Search code examples
jenkinsjenkins-pipeline

Define and access a variable in multiple steps of a jenkins pipeline


I came here from this post Defining a variable in shell script portion of Jenkins Pipeline

My situation is the following I have a pipeline that is updating some files and generating a PR in my repo if there are changes in the generated files (they change every couple of weeks or less).

At the end of my pipeline I have a post action to send the result by email to our teams connector.

I wanted to know if I could somehow generate a variable and include that variable in my email.

It looks something like this but off course it does not work.

#!groovy
String WasThereAnUpdate = '';

pipeline {
    agent any
    environment {
        GRADLE_OPTS = '-Dorg.gradle.java.home=$JAVA11_HOME'
    }
    stages {
        stage('File Update') {
            steps {
                sh './gradlew updateFiles -P updateEnabled'
            }
        }
        stage('Create PR') {
            steps {
                withCredentials(...) {
                    sh '''
                        if [ -n \"$(git status --porcelain)\" ]; then
                            WasThereAnUpdate=\"With Updates\"
                            ...
                        else
                            WasThereAnUpdate=\"Without updates\"
                        fi
                    '''
                }
            }    
        }
    }
    post {
        success {
            office365ConnectorSend(
                message: "Scheduler finished: " + WasThereAnUpdate,
                status: 'Success',
                color: '#1A5D1C',
                webhookUrl: 'https://outlook.office.com/webhook/1234'
            )
        }
    }
}

I've tried referencing my variable in different ways ${}, etc... but I'm pretty sure that assignment is not working.

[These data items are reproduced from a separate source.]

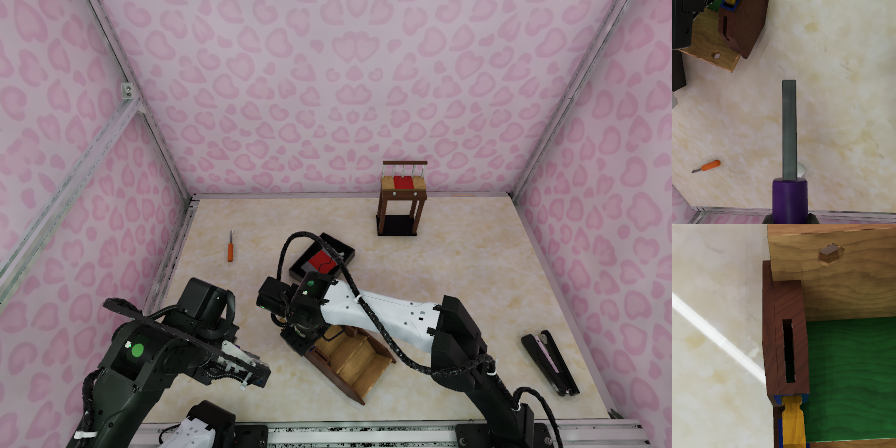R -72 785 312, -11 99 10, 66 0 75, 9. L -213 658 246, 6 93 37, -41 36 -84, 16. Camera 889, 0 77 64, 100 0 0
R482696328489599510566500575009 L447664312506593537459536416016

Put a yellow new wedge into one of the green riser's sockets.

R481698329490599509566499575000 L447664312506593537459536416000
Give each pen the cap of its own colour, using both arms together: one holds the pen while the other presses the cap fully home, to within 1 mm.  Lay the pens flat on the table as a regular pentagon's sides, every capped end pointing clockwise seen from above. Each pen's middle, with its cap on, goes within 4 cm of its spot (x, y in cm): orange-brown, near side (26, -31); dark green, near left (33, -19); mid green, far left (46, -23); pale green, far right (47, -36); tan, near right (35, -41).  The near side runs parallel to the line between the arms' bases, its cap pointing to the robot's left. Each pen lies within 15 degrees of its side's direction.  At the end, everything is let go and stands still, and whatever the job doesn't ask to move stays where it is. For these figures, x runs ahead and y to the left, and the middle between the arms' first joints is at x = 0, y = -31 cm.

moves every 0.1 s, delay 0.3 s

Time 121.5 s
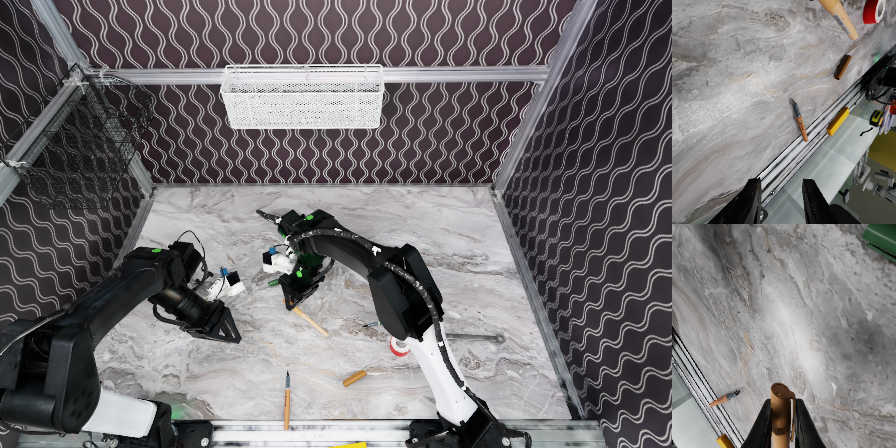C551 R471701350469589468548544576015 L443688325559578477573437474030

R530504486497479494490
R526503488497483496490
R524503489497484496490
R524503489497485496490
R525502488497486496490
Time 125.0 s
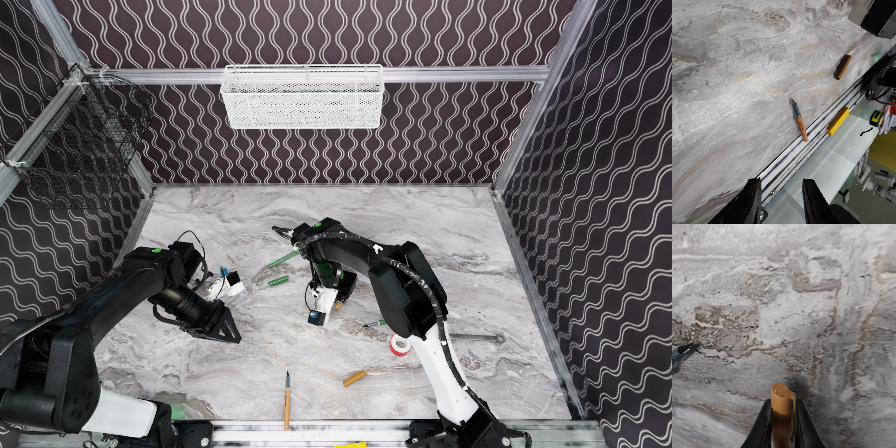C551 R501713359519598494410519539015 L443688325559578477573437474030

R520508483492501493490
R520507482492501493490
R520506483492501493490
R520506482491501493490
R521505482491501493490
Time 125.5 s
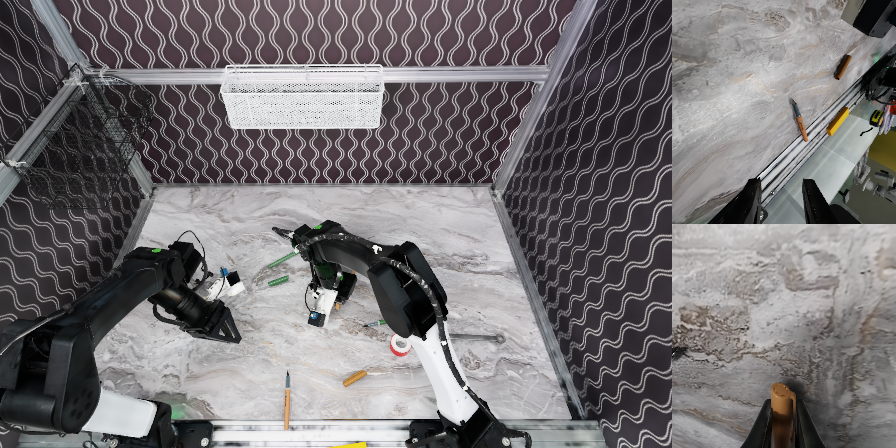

I know I probably could do it with a script block but I'm not sure how I would put the script block inside the SH itself, not sure this would be possible.

Thanks to the response from MaratC https://stackoverflow.com/a/64572833/5685482 and this documentation I'll do it something like this:

#!groovy
def date = new Date()
String newBranchName = 'protoUpdate_'+date.getTime()

pipeline {
    agent any
    stages {
        stage('ensure a diff') {
            steps {
                sh 'touch oneFile.txt'
            }
        }
        stage('AFTER') {
            steps {
                script {
                    env.STATUS2 = sh(script:'git status --porcelain', returnStdout: true).trim()
                }
            }
        }
    }
    post {
        success {
            office365ConnectorSend(
                message: "test ${env.STATUS2}",
                status: 'Success',
                color: '#1A5D1C',
                webhookUrl: 'https://outlook.office.com/webhook/1234'
            )
        }
}

Solution

  • In your code

    sh '''
        if [ -n \"$(git status --porcelain)\" ]; then
            WasThereAnUpdate=\"With Updates\"
            ...
        else
            WasThereAnUpdate=\"Without updates\"
        fi
    '''
    

    Your code creates a sh session (most likely bash). That session inherits the environment variables from the process that started it (Jenkins). Once it runs git status, it then sets a bash variable WasThereAnUpdate (which is a different variable from likely named Groovy variable.)

    This bash variable is what gets updated in your code.

    Once your sh session ends, bash process gets destroyed, and all of its variables get destroyed too.

    This whole process has no influence whatsoever on Groovy variable named WasThereAnUpdate that just stays what it was before.